User-defined compression level
Currently libzim uses 19 compression level. It is very slow.
Some tests.
File: wikinews_en_all_maxi_2022-02.zim
Original file size: 241261224
| Level | Recompressed size | Real time | User time | Sys time |
|---|---|---|---|---|
| -21 | 278293573 | 0m19.586s | 0m35.266s | 0m1.184s |
| -15 | 271330653 | 0m19.353s | 0m35.027s | 0m1.281s |
| -10 | 264416066 | 0m19.661s | 0m35.495s | 0m1.150s |
| -5 | 253267981 | 0m19.547s | 0m35.245s | 0m1.119s |
| 0 | 222953585 | 0m19.312s | 0m35.419s | 0m1.144s |
| 5 | 221996722 | 0m19.445s | 0m37.480s | 0m1.155s |
| 10 | 218533321 | 0m20.196s | 0m44.233s | 0m1.258s |
| 15 | 217358451 | 0m23.549s | 1m12.978s | 0m2.781s |
| 19 | 215803250 | 0m41.705s | 2m48.551s | 0m5.143s |
Notes:
- tests are done in ramdisk with this script:
#!/bin/bash
for c in {-21,-15,-10,-5,0,5,10,15,19}
do
echo "$c"
time zimrecreate wikinews_en_all_maxi_2022-02.zim l$c.zim -l $c 1> /dev/null
Proposals:
- add
configCompressionLevelparameter tozim::Creator(can be negative) - add
setCompressionLevelparameter tozim::Creator(can be negative) - for non-fluent style - add
-l <number> (--compression_level)parameter tozimrecreatetool
@data-man This is done one purpose because we have only one compression (on a good server) and all the rest is decompressions (most of the time on low end systems). What is exactly the problem with the current libzim? You can not wait the creation of the ZIM file?
@kelson42
You can not wait the creation of the ZIM file?
Yes.
And I plan to use libzim in other applications.
I think the key point is how to do that in an elephant manner, considering that we can have multiple compression algorithms?
I'm not really in favour of such a feature.... But if there is an elegant patch.... Why not!
@kelson42
elephant manner
No, I hope it's shrew manner. :smile:
we can have multiple compression algorithms?
WARNING: LZMA compression method is deprecated. Support for it will be dropped from libzim soon.
Which compression methods are planned?
But if there is an elegant patch
Yeah, it's trivial patch.
"elegant" was meant ;)
As @kelson42 said, the "classical" use case is to generate a zim file once and then download/use a zim file several times. So we set the compression value to reduce the size of the zim file at the cost of compression time. But I agree we should not enforce this use case. Especially that, as shown in the small benchmark, using a smaller compression value increase a bit the compressed size but improve a lot the compression time.
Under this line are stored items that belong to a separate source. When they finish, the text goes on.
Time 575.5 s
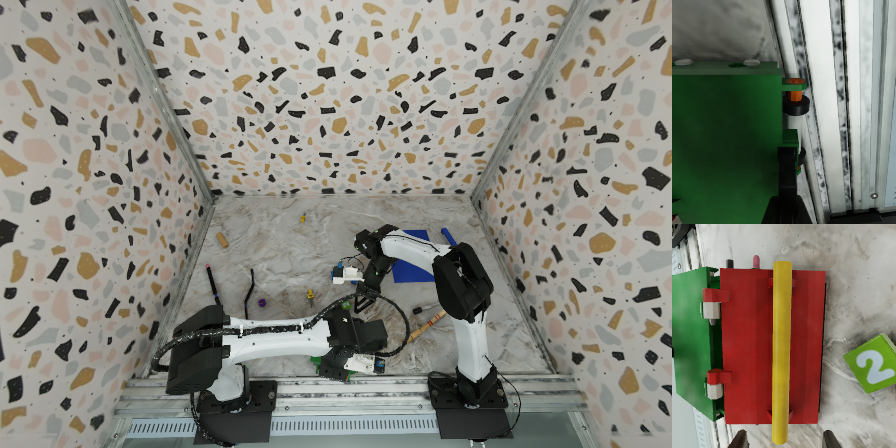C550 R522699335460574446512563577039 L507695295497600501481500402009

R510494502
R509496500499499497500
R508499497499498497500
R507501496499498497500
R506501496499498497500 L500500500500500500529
The used algorithm for now use a integer to set the compression level. And it is probable that other compression algorithms do the same (and if not, we can define ours).
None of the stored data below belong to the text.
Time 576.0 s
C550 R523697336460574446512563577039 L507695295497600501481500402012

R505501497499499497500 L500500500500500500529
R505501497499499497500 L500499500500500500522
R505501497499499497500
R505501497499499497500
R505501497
The simpler would be to add a int parameter to configCompression and just pass it to the compression algorithm. If not provided, we will use a default compression level (maximum compression, different (adapted) for each compression algorithm).
It would be to the user to pass a coherent value if he which to force a compression level.
The simpler would be to add a int parameter to configCompression
What if this parameter will equal to some special value (INT_MIN or INT_MAX) by default?
kelson42 assigned data-man
Wow! Thanks! :)
What if this parameter will equal to some special value (INT_MIN or INT_MAX) by default?
It would be better to have two methods. On with a compression level and one without (calling the first one with the correct default value for the compression algorithm)
@mgautierfr so basically one with default compression level and an other one with the max level?
One without compression level (using the default(max)), one with compression level (no default, it is up to the user to specify it)
And one more question: what about lzma?
Same. The default will change depending of the compression algorithm. (This is why we cannot have a default argument and we need a intermediate method without compression level).
I'm working on this. Soon™.
@mgautierfr What about this:
enum class CompressionLevel: int {
MINIMUM,
DEFAULT,
MAXIMUM
};
enum class LZMACompressionLevel: int {
MINIMUM = 0,
DEFAULT = 5,
MAXIMUM = 9
};
enum class ZSTDCompressionLevel: int {
MINIMUM = -21,
DEFAULT = 3,
MAXIMUM = 21
};
I've already implemented it.
I don't think we need the first enum. The values should be specific to a compression algorithm.
Other enums are useful to help user to know which value to use. But they must be purely informational.
The configCompression must take a int as parameter.
The results are updated with the latest versions of libzim and zstd.